La sentenza di Perugia, però, va oltre, fissando alcuni punti che potrebbero tornare utili a Palamara nel processo per corruzione. In primo luogo, secondo il gup, ad informarlo dell’indagine perugina fu «l’allora procuratore della Repubblica di Roma, dott. Giuseppe Pignatone, nel dicembre 2017». Un’informazione che rappresentava «il “segreto di Pulcinella”: a Roma se ne parlava ampiamente». Tutti, cioè, sapevano, tanto che, già a settembre del 2018, il Fatto Quotidiano pubblicò in prima pagina la notizia sul «fascicolo a Perugia che imbarazza il leader di Unicost», ben prima dell’incontro con Fuzio.

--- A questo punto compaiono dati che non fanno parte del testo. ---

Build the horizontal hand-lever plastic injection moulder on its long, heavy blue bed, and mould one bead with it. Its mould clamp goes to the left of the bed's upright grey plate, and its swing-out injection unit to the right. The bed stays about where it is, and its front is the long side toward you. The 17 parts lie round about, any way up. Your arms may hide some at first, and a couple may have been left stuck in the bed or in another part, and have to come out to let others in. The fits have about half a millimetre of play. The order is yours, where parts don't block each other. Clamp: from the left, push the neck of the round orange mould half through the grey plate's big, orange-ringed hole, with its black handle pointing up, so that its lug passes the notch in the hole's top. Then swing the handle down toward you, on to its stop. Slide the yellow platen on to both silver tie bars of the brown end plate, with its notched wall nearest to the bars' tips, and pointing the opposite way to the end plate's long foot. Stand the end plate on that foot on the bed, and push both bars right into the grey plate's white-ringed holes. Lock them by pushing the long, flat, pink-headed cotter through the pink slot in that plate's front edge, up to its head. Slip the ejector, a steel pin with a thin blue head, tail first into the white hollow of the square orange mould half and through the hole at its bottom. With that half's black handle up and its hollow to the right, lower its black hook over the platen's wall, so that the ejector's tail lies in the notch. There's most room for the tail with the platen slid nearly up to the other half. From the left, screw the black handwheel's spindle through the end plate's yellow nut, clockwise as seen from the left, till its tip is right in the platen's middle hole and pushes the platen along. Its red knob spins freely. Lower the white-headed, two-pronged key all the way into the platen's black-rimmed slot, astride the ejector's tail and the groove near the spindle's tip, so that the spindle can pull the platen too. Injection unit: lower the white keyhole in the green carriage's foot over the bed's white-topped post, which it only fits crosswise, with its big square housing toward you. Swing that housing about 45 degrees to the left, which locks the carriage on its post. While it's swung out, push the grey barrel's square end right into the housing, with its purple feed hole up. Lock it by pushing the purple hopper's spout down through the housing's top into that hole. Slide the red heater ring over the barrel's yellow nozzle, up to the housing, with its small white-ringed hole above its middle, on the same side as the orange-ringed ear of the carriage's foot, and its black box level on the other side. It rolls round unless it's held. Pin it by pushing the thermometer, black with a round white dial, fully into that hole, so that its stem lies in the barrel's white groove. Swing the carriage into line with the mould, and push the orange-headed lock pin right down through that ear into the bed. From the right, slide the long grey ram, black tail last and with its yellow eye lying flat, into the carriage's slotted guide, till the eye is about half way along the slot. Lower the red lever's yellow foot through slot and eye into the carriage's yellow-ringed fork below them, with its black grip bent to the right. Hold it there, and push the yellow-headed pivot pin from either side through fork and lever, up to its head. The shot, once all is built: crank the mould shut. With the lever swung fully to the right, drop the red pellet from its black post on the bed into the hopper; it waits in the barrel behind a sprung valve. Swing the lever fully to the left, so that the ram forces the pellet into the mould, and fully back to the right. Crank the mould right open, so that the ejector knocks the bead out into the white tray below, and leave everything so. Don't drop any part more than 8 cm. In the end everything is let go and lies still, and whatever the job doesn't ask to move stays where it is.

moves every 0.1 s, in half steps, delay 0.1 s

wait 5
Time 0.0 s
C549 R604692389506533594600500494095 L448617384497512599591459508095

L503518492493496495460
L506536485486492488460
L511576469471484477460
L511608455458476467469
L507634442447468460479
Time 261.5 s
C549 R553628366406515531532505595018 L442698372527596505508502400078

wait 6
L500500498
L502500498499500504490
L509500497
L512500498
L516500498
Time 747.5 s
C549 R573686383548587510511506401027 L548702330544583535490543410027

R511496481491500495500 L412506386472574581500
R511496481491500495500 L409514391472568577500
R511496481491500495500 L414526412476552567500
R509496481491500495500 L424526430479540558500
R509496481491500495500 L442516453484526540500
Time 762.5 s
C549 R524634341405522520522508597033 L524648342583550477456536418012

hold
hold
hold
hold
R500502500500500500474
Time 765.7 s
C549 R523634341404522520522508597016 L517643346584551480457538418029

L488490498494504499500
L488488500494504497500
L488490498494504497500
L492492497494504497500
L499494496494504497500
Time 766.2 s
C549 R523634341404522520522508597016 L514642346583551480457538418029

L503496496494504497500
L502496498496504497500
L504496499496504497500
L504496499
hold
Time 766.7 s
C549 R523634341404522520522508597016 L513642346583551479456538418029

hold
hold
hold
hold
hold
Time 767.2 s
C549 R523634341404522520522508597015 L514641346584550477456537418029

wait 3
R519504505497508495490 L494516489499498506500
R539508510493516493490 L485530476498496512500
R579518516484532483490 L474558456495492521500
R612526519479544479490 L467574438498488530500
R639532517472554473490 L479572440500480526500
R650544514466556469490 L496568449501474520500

Ma non solo. L’elemento più utile alla difesa di Palamara è il fatto che per il giudice risulti «palesemente infondata» la contestazione a Fuzio di avere violato il segreto investigativo in relazione «al coinvolgimento di tali Amara e Calafiore nella vicenda». Un elemento importante, in quanto sono proprio Amara e Calafiore gli assi portanti dell’accusa di corruzione: secondo la procura, infatti, Palamara riceveva «da Fabrizio Centofanti le utilità per l’esercizio delle sue funzioni e dei suoi poteri» in particolare per la disponibilità dimostrata a Centofanti «di poter acquisire, anche tramite altri magistrati e appartenenti alle forze dell’ordine (...) informazioni anche riservate sui procedimenti in corso (...) che coinvolgevano Centofanti e gli avvocati Piero Amara e Giuseppe Calafiore».